Another annoyance is Excel’s portrayal of zeros. LA Metro, for example, didn’t exist before 1994, so Excel shows its data as a line on the x axis that suddenly zooms up in a diagonal between 1993 and 1994. I tried fixing this by substituting null values for zero but Excel treated them the same. You can fix this by selecting the cells that are blank and hitting the delete key, but then you will need to restore those cells if you make charts for different urban areas or agencies.
I’d also like to change the numbers showing on the y axis, which sometimes are in the billions, to smaller numbers with a note that the numbers shown are in the millions or billions or whatever, but again I can’t do it on these generic charts since the range of transit agencies is so large.
Excel also has an annoying habit of selecting too high a number for the top number on the y axis. If all of the numbers to be shown are less than 25, it will often show the y axis up to 30, which leaves a dead space at the top of the chart. This can be fixed by double-clicking on the y axis and choosing a different “maximum bound” under “Axis Options.” However, you may need to change it again if you select different urban areas or agencies. Click on the looping arrow to the right of the maximum bound number to have it automatically select the maximum number for you.

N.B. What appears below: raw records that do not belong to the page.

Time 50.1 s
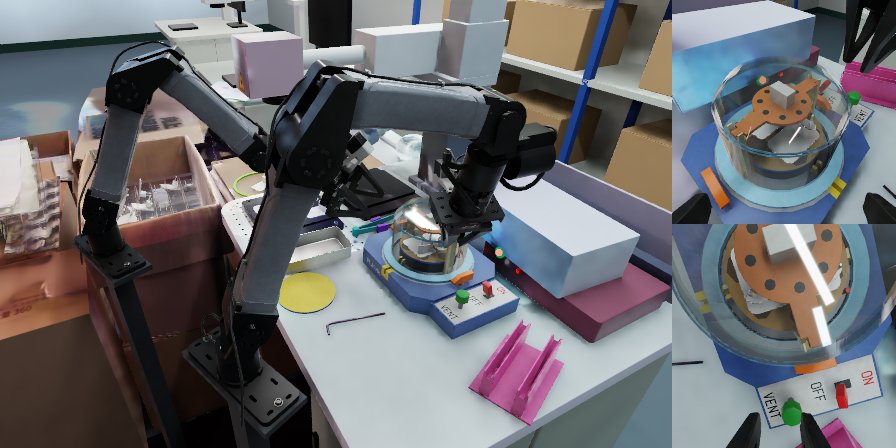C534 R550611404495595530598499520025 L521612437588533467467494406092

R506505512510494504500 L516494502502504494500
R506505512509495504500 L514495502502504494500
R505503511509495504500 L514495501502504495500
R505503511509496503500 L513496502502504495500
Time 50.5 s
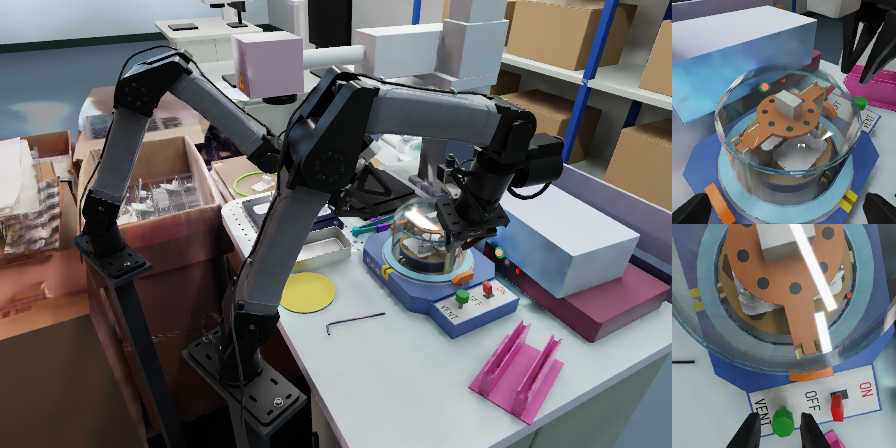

Finally, if you don’t have the typeface I used, Adobe Garamond, Excel will select another font which may distort the charts in various ways. To fit all the information on the charts, you may want to change to a font that is somewhat narrow. Times Roman is an example, though overused. Better yet, you can download Adobe Garamond for free from this web site. My charts don’t use italics or bold face, but you can find those variants on the same web site if you want them.
Despite these minor issues, I hope you find some of these charts useful. The charts show how costs have risen in most agencies while ridership has declined in recent years, how fares have often increased while transit vehicle occupancies have decreased, and how average speeds really haven’t varied by much in recent years, which suggests that slower speeds aren’t the real reason ridership is falling.

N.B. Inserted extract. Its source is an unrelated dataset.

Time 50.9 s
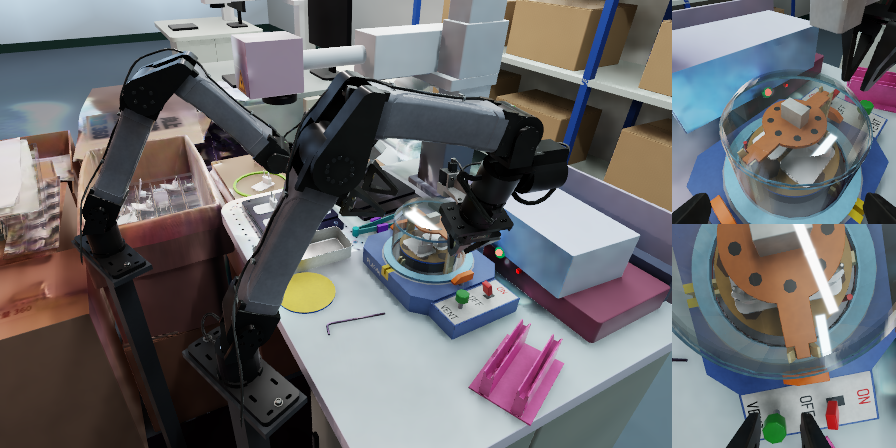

This is a pretty pattern, but why do so many transit agencies seem to do most of their facilities maintenance work in even-numbered years?
The charts also produce some curious results. For example, facilities maintenance costs in many if not most transit agencies seem to be much higher in even-numbered years than odd-numbered years. The results are charts that show a beautiful but perplexing up-and-down pattern.

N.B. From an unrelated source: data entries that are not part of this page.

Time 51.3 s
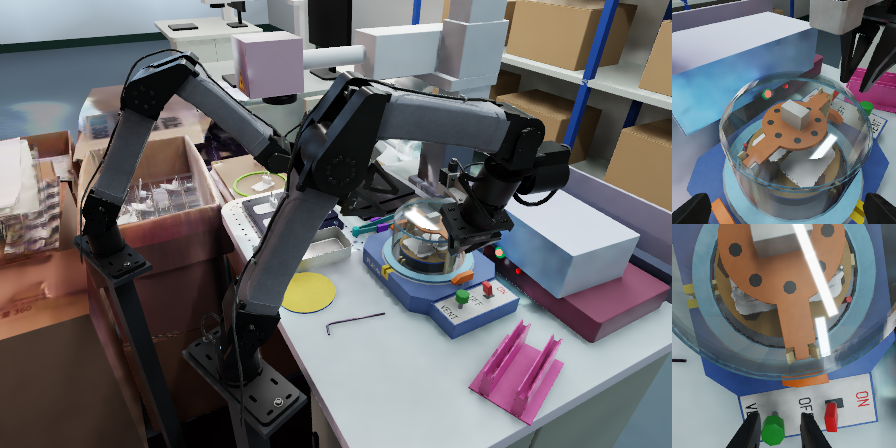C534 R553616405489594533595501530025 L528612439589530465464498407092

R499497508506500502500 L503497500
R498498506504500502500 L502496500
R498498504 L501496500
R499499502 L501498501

This isn’t the only spreadsheet in the annual data series. Next week, I’ll cover the capital expenditures spreadsheet.
If only I knew how to use pivot tables.
I was wondering if Randal, had or would study the efficacy and cost efficiency of maglev’s. Not higher speed maglevs like transrapid, but the growth of rapid transit maglev
The problem is not that whether maglev is more or less cost efficient than other forms of rail transit. The problem is that any transportation technology that requires a whole new infrastructure system can’t compete against technologies that already have their infrastructures built out. So even if someone found a technology that was less expensive to operate than driving or flying, if that technology requires trillions of dollars of infrastructure in order to compete with driving or flying, then it isn’t worth it.
Cars were successful because they could use existing infrastructure built for horses and wagons. Airplanes were successful because they didn’t really need much infrastructure. Driverless cars will be successful because they use the same infrastructure as cars.
High-speed rail, maglev, light rail — all require huge amounts of infrastructure. The cost comparison between them is irrelevant; what counts is they can’t compete with what we already have.
I meant Inner-city not intercity.
Capability to replace subway tracks for example with maglev track in quick order like the NYC subway for example.
At some point the subway will have to undergo total replacement. I was optimistic they’d get rid of it for rubber tyre metro
Doesn’t matter. Why build new infrastructure when we already have roads and streets and buses that can use them?